The accurate and reliable segmentation of retinal layers in SD-OCT scans is a fundamental problem for the identification of new quantitative features that could be useful as disease biomarkers. Manual segmentation of structures in SD-OCT cubes is laborious and challenging, since each three-dimensional scan data consists of a large collection of planar B-scans (typically hundreds of images); hence, there is a need for an automated segmentation algorithm.
Much work has been done to date in developing segmentation algorithms of the retina multi-layered structure in SD-OCT images. A variety of them are built into commercial systems where details of their designs remain undisclosed , making replication in independent studies nearly impossible. Some of these commercial methods also require human interaction to initiate or refine the segmentation results [11–13], which can be time-consuming. In addition, recent publications have reported substantial errors in their results [14–17]. A number of experimental algorithms have also been proposed by research groups, either in two-dimensional individual scans [18,19] or taking advantage of the three-dimensional nature of the acquired data, considering a priori determined smoothness, continuity and layer interaction constraints. Much of current research in intra-retinal structure quantification often employs a segmentation method based in a graph-theory approach. A general graph-based approach for the segmentation of surfaces was proposed in , with applications to volumetric OCT data in [21–24] (implementation for segmentation of retinal boundaries available for download in reference ). Other current work takes advantage of machine learning techniques trained on manually labelled examples , possibly including graph-based refinements .
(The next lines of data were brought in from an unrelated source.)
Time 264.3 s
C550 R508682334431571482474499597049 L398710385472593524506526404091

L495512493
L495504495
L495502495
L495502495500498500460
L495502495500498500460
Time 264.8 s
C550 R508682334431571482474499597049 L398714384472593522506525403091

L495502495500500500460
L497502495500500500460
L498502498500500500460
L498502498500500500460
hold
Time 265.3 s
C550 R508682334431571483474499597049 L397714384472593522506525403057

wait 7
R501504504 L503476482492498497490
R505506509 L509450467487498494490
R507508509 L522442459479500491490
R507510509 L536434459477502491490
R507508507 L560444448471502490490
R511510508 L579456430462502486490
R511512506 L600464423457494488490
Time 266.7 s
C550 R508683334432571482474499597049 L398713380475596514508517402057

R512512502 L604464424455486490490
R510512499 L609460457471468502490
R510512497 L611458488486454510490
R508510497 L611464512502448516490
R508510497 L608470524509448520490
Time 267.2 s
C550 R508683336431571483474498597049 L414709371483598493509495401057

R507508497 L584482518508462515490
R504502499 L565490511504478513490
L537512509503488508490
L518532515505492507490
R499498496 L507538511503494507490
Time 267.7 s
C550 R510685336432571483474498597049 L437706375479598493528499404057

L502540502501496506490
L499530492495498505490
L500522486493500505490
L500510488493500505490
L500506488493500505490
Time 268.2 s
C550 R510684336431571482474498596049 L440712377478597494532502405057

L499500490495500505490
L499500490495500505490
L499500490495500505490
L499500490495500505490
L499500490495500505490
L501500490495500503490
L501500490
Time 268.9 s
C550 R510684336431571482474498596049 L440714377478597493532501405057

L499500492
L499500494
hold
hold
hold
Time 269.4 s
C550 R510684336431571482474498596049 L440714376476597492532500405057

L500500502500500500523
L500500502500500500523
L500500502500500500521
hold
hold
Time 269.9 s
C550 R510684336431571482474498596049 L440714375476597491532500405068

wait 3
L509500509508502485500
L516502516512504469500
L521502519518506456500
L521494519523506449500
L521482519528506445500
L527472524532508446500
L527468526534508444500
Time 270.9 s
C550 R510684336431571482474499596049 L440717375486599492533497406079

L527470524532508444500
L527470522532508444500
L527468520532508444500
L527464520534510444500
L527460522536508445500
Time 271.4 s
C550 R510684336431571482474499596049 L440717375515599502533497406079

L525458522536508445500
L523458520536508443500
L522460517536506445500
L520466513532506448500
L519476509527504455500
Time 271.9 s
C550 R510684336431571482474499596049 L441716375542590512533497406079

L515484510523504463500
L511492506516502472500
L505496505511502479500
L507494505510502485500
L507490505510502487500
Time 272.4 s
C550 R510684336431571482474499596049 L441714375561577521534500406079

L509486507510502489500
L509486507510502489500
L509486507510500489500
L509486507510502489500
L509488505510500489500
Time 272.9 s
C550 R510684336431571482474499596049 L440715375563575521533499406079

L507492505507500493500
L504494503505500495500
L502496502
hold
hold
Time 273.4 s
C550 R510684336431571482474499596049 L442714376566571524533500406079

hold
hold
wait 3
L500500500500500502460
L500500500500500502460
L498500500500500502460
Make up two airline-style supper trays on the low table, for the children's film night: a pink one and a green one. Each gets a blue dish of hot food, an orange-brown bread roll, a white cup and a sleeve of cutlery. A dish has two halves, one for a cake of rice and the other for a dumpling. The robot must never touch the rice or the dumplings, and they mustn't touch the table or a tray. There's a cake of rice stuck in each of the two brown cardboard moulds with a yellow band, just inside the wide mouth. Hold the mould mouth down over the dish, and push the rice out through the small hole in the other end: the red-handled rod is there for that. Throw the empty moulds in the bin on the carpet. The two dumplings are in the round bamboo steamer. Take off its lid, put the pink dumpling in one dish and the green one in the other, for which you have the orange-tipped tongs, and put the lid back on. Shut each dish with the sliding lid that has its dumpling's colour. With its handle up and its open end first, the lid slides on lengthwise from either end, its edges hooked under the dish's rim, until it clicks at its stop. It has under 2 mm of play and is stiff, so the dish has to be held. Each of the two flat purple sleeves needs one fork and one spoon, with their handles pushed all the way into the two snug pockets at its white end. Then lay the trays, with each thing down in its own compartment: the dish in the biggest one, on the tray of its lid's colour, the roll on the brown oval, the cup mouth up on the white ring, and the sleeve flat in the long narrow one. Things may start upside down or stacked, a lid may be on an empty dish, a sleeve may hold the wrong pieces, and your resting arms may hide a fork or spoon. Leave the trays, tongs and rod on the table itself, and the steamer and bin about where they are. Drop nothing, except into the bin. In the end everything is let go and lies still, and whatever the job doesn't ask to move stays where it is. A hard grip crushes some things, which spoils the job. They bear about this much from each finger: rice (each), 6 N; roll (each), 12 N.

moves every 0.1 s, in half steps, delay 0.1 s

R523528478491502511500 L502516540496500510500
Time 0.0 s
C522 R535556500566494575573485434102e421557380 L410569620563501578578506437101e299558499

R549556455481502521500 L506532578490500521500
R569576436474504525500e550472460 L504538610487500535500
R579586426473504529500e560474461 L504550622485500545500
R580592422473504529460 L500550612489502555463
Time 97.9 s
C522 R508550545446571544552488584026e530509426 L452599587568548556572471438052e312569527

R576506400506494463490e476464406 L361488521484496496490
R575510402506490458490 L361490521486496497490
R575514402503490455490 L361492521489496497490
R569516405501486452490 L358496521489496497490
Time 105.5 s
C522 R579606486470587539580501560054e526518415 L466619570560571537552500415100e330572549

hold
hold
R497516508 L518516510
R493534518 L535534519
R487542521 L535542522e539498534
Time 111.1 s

Although these and other automated or semi-automated segmentation methods have been applied to SD-OCT images [28–35], they have a number of limitations. First, most segmentation algorithms fail to produce acceptable results in complicated cases, such as severe retinal deformities [15–17,36] or in lower quality scans that are routinely found in clinical practice. Second, most methods were designed for use with SD-OCT images acquired by experimental systems or from a particular vendor. Third, available methods often produce outlines that smooth out important retinal pathologies. Such outlines are undesirable in conditions where accurate characterization can provide important disease biomarkers, such as for discerning individual small drusen and their volumetric and reflectivity properties in early AMD patients .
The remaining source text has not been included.